There are many ways to attack Steganography as well as digital watermarks. And that attacks helps in altering and removal. And for digital watermarks, software has been created to attack. The effects of the attack are, it reduces the carrier carrying capacity that is used for steganography and also disables the capability of the steganography medium's carrier. Apart from these effects it also weakens the carrier strength. 

Steganography Disruption:

Steganography Disruption software was designed by Fabien Petitcolas. 2mosiac is a disruption program designed by him and this program employs “presentation attack” against images on website. It attacks digital watermarking by chopping image into smaller images. So these smaller images are placed next to each other on website, which appears as original large image. 

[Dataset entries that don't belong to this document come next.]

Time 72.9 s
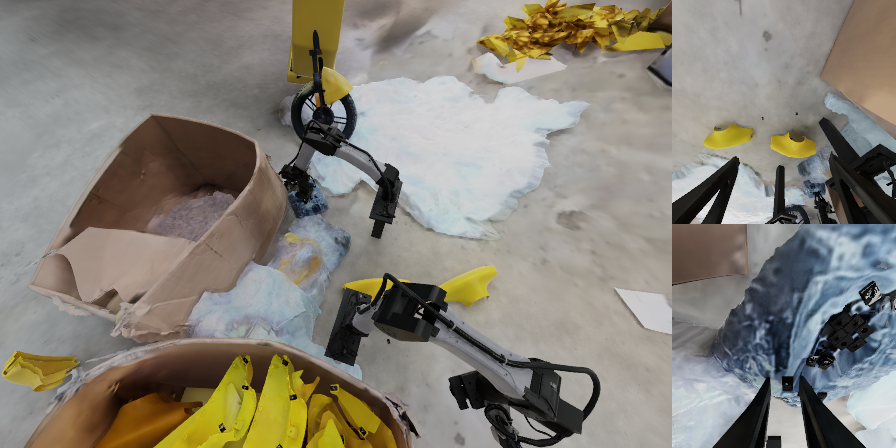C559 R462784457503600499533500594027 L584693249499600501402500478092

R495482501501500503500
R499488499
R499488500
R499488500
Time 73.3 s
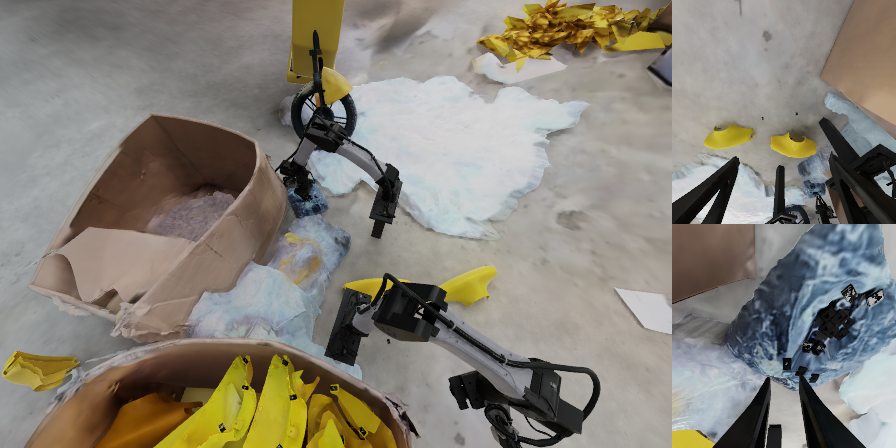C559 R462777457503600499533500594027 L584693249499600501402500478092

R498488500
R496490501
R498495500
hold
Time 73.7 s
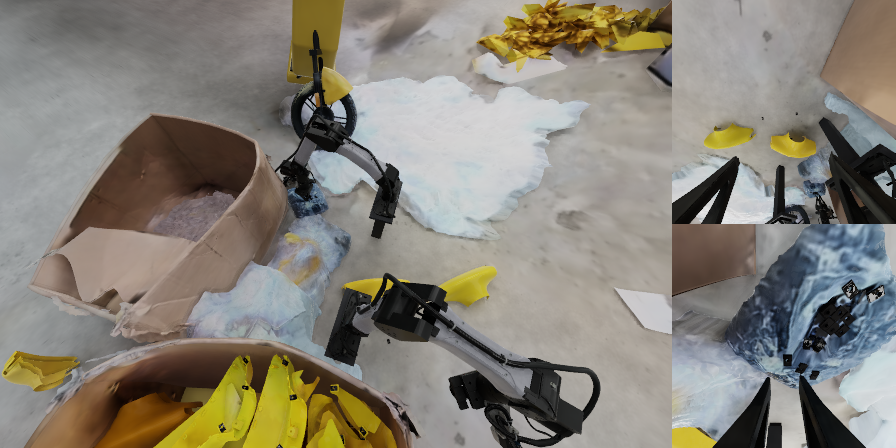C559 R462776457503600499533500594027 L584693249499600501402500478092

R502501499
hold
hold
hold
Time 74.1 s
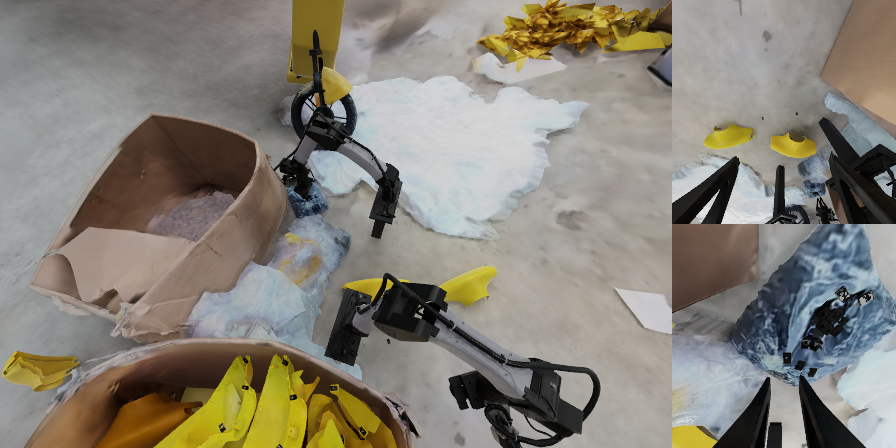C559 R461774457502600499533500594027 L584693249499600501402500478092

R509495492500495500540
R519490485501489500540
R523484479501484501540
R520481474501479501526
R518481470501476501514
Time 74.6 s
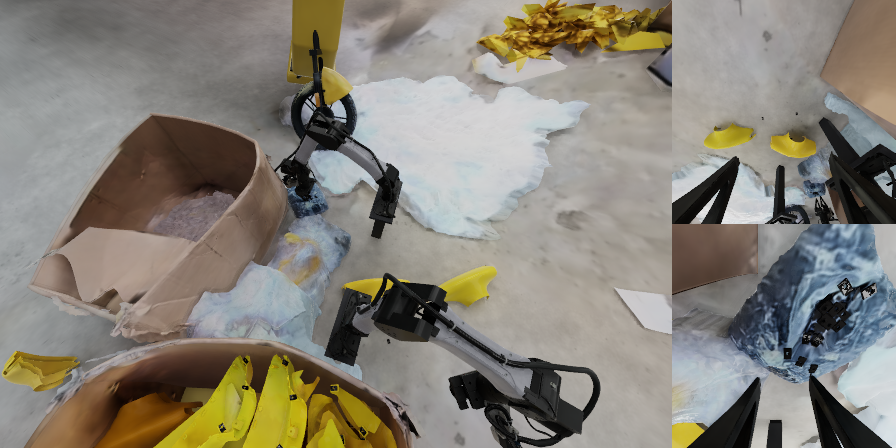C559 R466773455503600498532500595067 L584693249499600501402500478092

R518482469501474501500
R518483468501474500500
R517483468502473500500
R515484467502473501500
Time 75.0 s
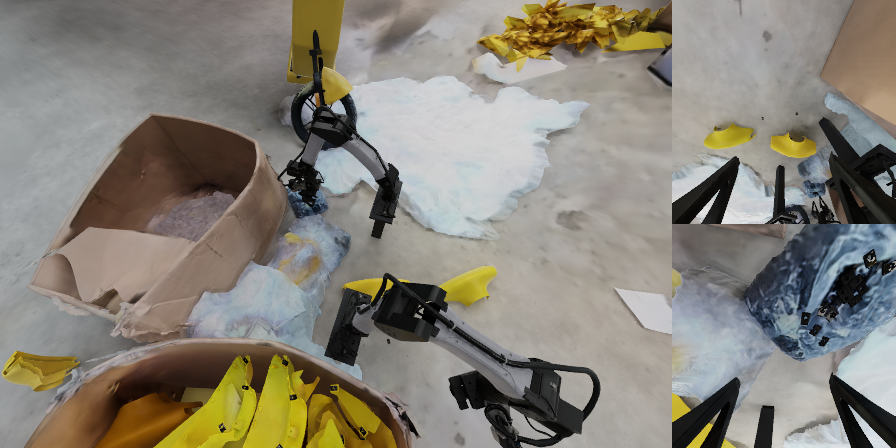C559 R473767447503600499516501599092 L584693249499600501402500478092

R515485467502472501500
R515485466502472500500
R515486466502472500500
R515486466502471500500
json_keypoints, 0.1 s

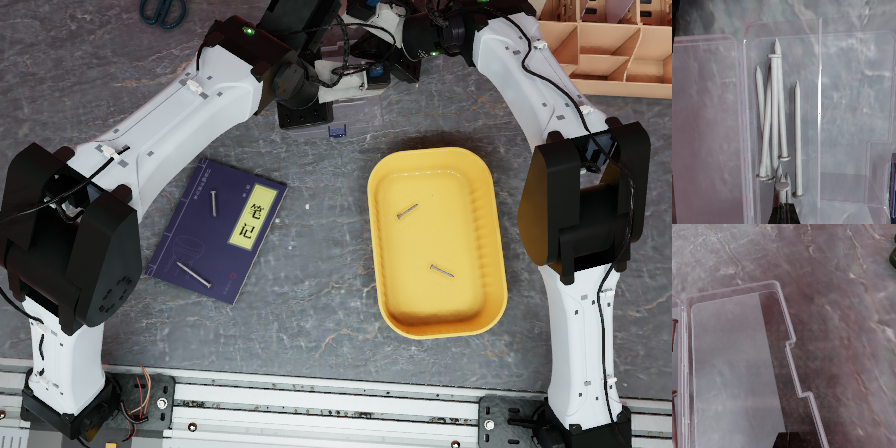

When searching on internet for steganographic tools , I was surprised that no tools available on internet . Also to hide information in MP3 files  nothing had done so far , ie sound tracks are compressed by using MPEG Audio Layer III format .Because of the CD quality they offered which is at compression ratio of 11 to 1 ( 128 kilobits per second) ,  there is rapidly growing interest in MP3 or WMA files through out the world. So for Information Hiding it is a very good opportunity. As a proof  of concept , I provided the implementation of MP3 , although in general WMA got better quality but I don't have access to code.

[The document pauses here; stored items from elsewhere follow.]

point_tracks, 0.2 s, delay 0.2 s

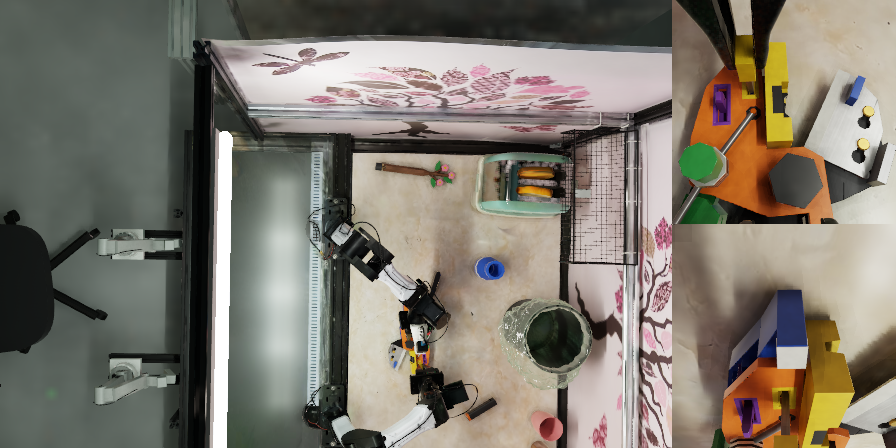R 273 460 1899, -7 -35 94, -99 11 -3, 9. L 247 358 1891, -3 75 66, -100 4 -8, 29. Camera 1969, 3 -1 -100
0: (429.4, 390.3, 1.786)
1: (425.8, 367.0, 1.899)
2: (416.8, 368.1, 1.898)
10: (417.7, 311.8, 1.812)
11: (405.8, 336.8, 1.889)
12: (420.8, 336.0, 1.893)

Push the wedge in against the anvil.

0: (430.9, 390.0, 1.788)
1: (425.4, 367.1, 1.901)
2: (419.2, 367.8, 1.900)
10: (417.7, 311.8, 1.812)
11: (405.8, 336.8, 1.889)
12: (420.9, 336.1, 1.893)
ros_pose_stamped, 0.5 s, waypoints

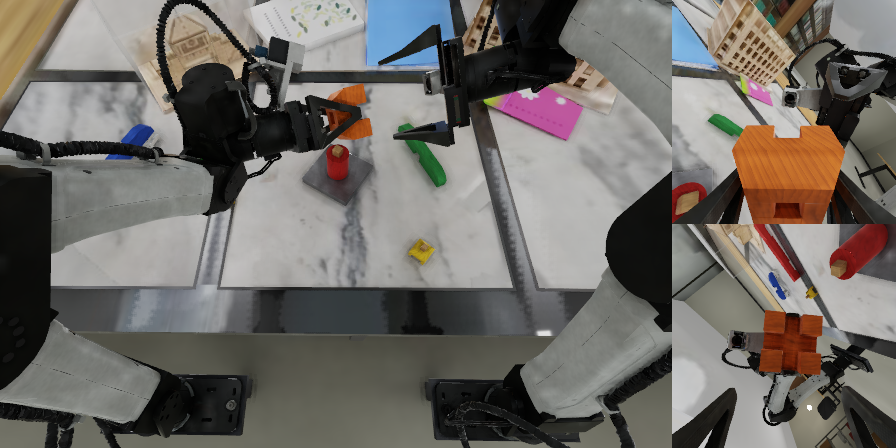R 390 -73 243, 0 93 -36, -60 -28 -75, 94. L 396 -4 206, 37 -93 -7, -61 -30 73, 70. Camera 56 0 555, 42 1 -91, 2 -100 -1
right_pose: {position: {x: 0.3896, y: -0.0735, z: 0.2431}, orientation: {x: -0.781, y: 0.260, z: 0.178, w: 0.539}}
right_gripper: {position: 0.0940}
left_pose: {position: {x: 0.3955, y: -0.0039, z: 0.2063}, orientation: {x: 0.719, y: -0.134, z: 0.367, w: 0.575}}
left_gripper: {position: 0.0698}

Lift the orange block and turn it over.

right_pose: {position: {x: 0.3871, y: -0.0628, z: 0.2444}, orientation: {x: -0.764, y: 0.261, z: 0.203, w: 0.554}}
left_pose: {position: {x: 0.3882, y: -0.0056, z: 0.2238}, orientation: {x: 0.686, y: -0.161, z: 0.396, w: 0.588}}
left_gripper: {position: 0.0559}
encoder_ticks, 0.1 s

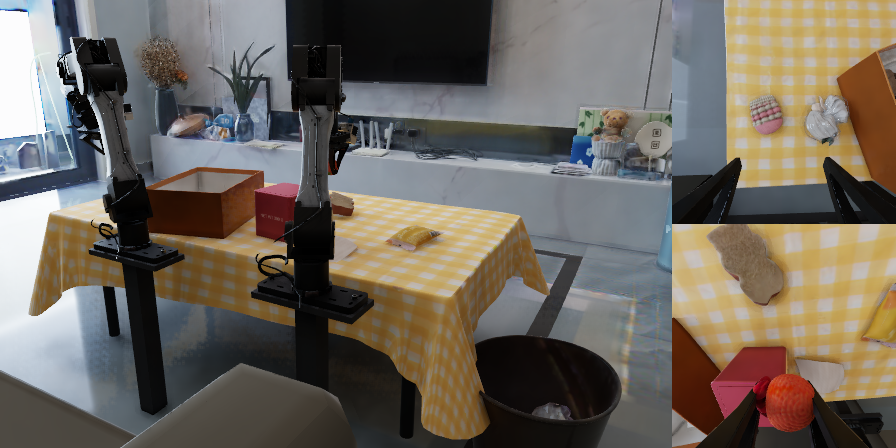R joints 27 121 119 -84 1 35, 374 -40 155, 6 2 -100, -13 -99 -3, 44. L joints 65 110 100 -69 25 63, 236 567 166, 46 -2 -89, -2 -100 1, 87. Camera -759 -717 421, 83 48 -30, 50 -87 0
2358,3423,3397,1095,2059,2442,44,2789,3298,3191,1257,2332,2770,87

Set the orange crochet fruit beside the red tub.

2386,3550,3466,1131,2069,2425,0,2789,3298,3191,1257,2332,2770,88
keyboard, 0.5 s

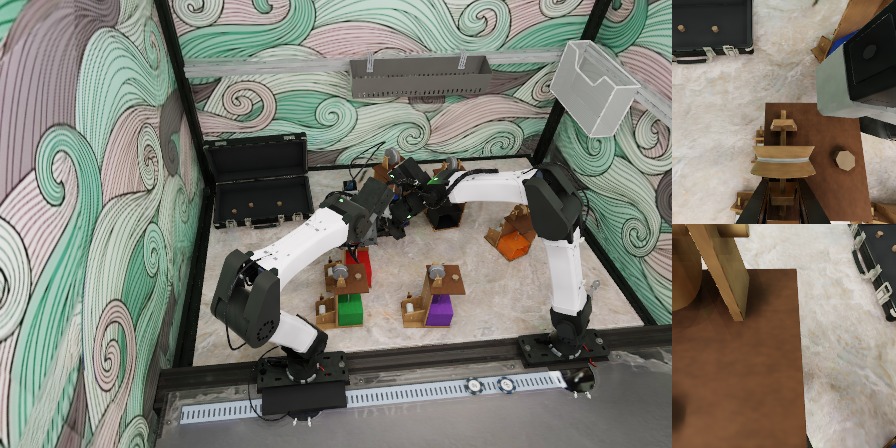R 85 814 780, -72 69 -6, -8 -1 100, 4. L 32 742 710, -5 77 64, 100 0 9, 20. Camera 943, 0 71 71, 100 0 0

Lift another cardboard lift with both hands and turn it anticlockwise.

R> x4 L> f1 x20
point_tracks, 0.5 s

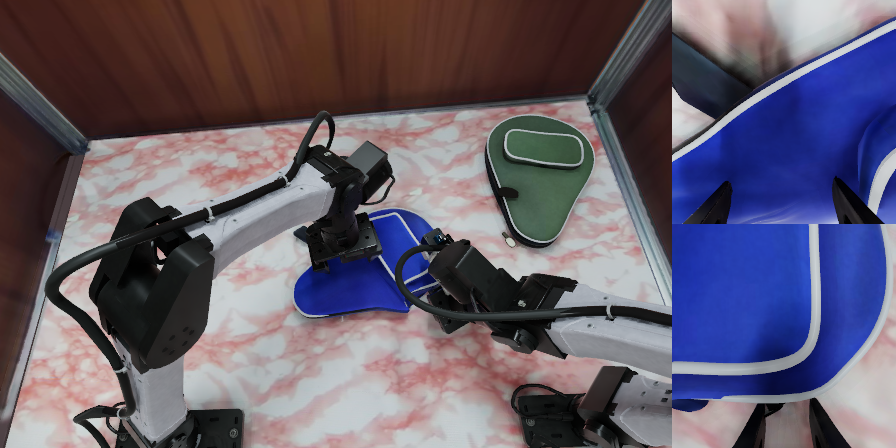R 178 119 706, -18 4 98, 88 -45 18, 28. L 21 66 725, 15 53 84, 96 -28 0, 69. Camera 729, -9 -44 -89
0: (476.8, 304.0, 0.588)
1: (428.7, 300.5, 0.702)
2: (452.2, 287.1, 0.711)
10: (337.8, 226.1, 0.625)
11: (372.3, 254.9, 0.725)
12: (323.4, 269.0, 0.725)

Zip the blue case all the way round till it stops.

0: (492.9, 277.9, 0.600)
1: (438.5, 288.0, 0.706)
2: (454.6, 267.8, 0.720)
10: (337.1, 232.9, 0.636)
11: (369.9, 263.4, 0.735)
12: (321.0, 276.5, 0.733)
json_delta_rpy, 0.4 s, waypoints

During the compression process MP3Stego hides the information in MP3 files. As a first step data is compressed and then encrypted , later the encrypted data is hidden in MP3 bit stream.Keeping steganographic applications in mind , MP3stego has been written and for MP3 files it might be used as copyright marking system (it may be weak but  much better than MPEG copyright flag which was defined by the standard). The bitstream file can be uncompress and recompress by any opponent. ; which will deletes the hidden information - I think this is the only attack we know up to now  - but this happens at severe quality loss.

The inner_loop is the heart of the layer III encoding process where hiding process takes place.The inner loop increases the quantiser size by quantizing the input data , the quantiser size was increased until data coded with the available number of bits. The quantization causes some distortions , so one more loop which check that these distortions must not exceed the threshold which was defined by Psycho acoustic model. The number of main_data bits are contained in the part2_3_length variable which are used for scalefactors and the Huffman code data in MP3 bit stream. And the end loop condition in inner loop is changed to encode the bits  as its parity. We choose some part2_3_length values using pseudo random bit generator which is based on SHA-1 and only the chosen values are modified.

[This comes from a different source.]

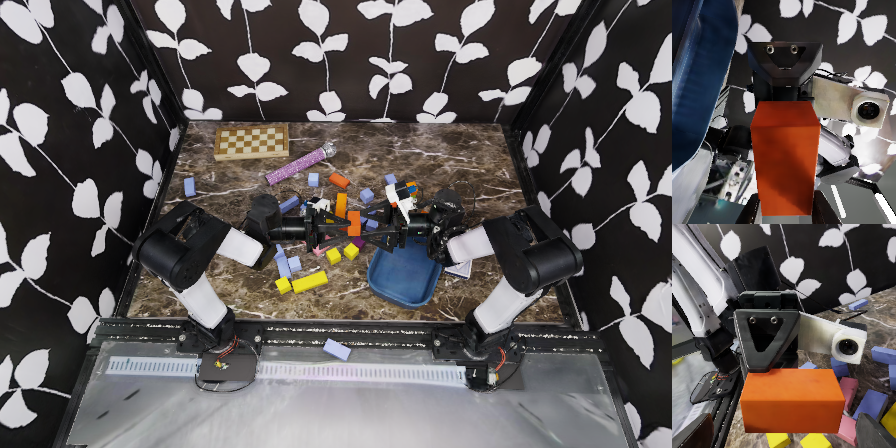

As we discussed earlier about the power of parity for information hiding. A practical example for it is MP3Stego. Although there is space for improvement , but some interested people might have a look at it.


Full C code and binaries

  • MP3Stego 1.1.18 for Windows (Still there are some issues on certain configurations when we try to decode that data. The source code is available but I don't have time to look at this moment .We can compile this  program easily by using the freely available
  • Microsoft Visual Studio Express
  • Graphic interface.

Example :

encode -E hidden_text1 .txt -P pass1 svega1.wav svega1_stego.mp3

compresses svega1.wav (mono, 44.1 kHz, 16bit encoded) and also hides hidden_text1.txt. Using password Pass1 the hidden text is encrypted.

Now the output produced is svega1_stego.mp3. If no information was hidden, you would obtain this.

decode -X -P pass1 svega1_stego.mp3

Now it uncompresses svega1_stego.mp3 into svega1_stego.mp3.pcm and also it attempts to extract the hidden information. Now we decrypt the hidden message and then the message that is decrypted is uncompressed and saved to svega1_stego.mp3.txt.